Bugün Yeni Şafak yazarı Ayşe Böhürler “Analistler bize niteliksiz diyor. Ancak şunu unutmasın biz niteliksizler 15 yıldır ülkeyi yönetiyoruz” diyor. Bu hanımefendiye sormak lazım. İki büyük Genelkurmay başkanı kelepçelendi. Türkiye ordusuna ve milletine yüz binlerce ajanın girdiğini gördü. Suriye’de bir milyona yakın insan öldürüldü. Türkiye’de IŞİD icat oldu, sokaklarda bombalar patladı. Sınav soruları çalındı 7-8 yıl. Siz yönetimden bunu mu kastediyorsunuz. Bütün kamu kaynaklarını çarçur etmek. Bütün seçimlerde TRT’yi, AA’yı kullanmak. Seçimden önce Anadolunun her yanına yol aldım bir tane ‘hayır’ afişi göremedim. Buna rağmen seçimlerde büyük bir irade çıkmıştır. Evet’in en güçlü olduğu yerlerde şehir merkezlerinde güçlü hayır çıkmıştır. Köy muhtarlarının müdahale edebildiği yerlerde güçlü çıktılar.
Cumhuriyeti ve hukuku koruyan milyonlarca insan var. “Ben dedim oldu”, “Oldu bitti maşallah” ne demek. Cumhuriyet ve hukuk herkesi eşitler. Bu ülkeyi ibiş zekalılara, Erdoğan’ın yanında incelip bükülenlere teslim etmeyeceğiz. Bu ülkenin işadamlarıyla ekranlarını alabilirsiniz, belediyelerden ihaleleri alabilirsiniz ama hukukunu onurunu alamazsınız.

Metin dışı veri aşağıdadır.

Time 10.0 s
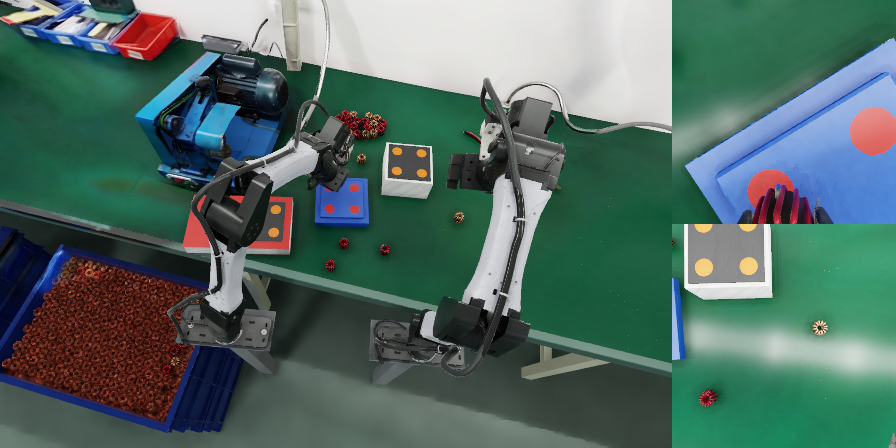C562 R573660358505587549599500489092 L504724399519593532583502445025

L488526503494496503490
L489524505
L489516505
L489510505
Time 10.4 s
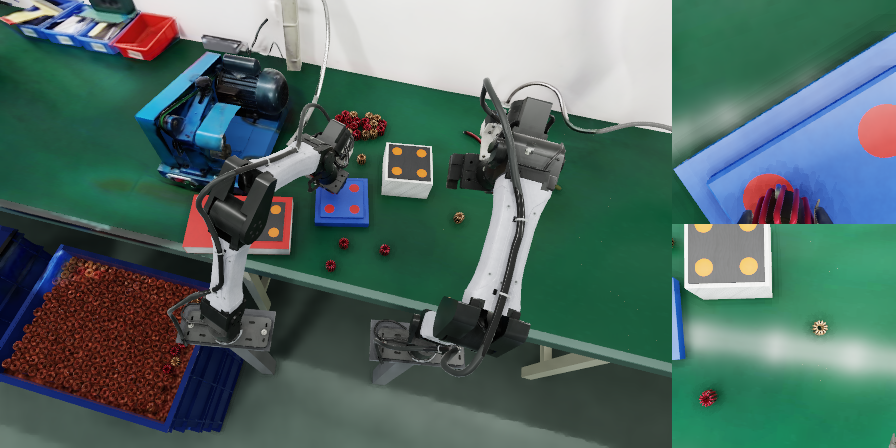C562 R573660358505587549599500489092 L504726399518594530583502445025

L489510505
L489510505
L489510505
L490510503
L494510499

Niçin o bu düzen karşısında konuşamıyor. Cumhurbaşkanı, başbakan, bakan oldular. En kabadayısı Bülent Arınç’ın dahi çıtı çıkmıyor. Hadi konuşun. Sadece Tayyip’e karşı da değil. Hayata dair, sanata, spora dair bile konuşamıyorlar. Ben o eski hukuk düzenini savunan birisi değilim ama bu hukuk düzeni prensip olarak ‘Herkes hukuk karşısında eşittir’ diyordu. O hukuk düzenini önce şeyhe verdiniz şimdi Erdoğan’a veriyorsunuz. Şimdi hiçbiriniz konuşamıyorsunuz, kral ve müritler. O liberallere, etnik milliyetöilere soruyorum ’30 yıldır konuşuyordunuz ne oldu sustunuz’.

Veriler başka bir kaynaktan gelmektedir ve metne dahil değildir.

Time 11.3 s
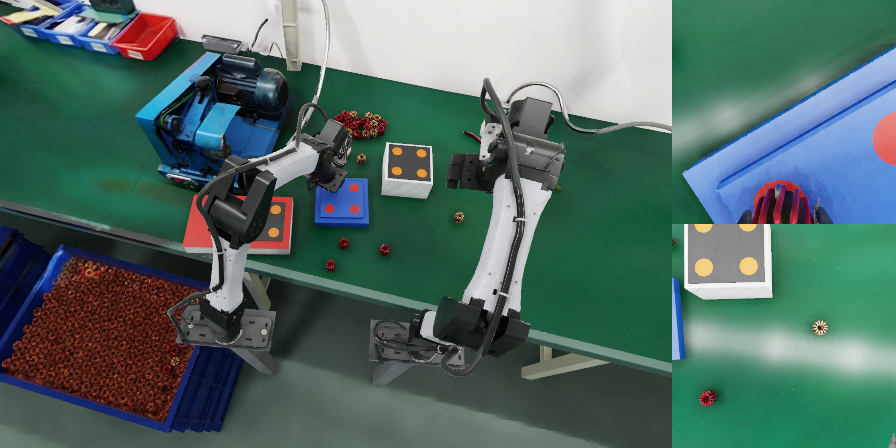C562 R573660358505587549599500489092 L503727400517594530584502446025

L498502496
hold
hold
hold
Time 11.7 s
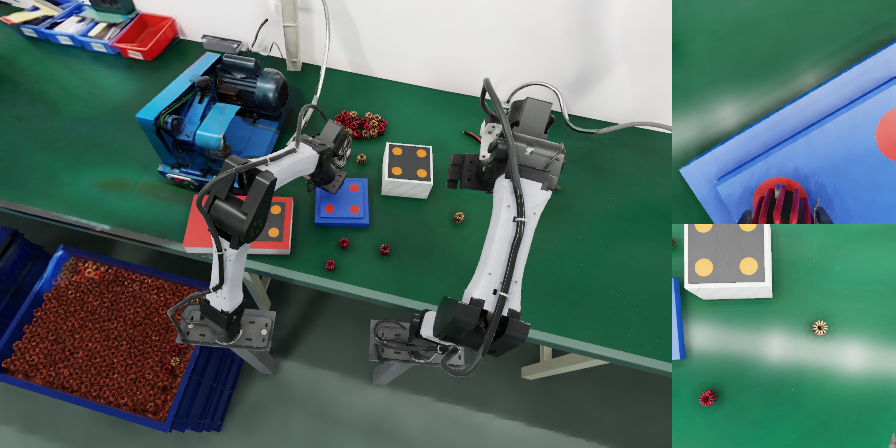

Mevlana’nın lafıdır ‘Yeni şeyler söylemek lazım cancağızım.’ Artık yeni şeyler söylemek lazım.
Bu meşruiyet krizi sürecektir. Hukuk ve kamuoyu vicdanı tatmin olana kadar susmak yok.

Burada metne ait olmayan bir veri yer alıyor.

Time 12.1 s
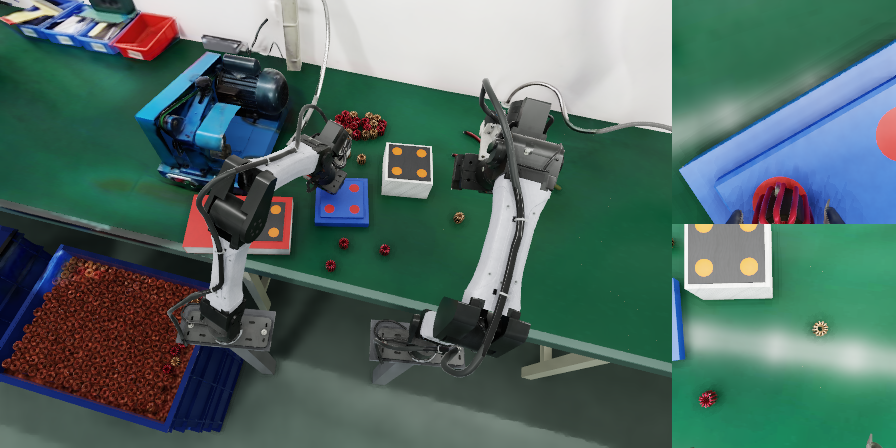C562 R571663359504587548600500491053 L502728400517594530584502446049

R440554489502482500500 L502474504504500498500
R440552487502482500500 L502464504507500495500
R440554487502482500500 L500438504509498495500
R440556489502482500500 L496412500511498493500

Kısa sürede netice alınmaz, yıllar sürecektir. Ancak şöyle bir netice çıkmıştır. CHP dahil kimse yeni bir seçime kitlelerini götüremez. Kitleleri seçim sandığına götürecek siyasi güç kalmamıştır… Gelecek seçimde kitleleri sandığa kim götürebilecekse siyaseti onlar kuracak.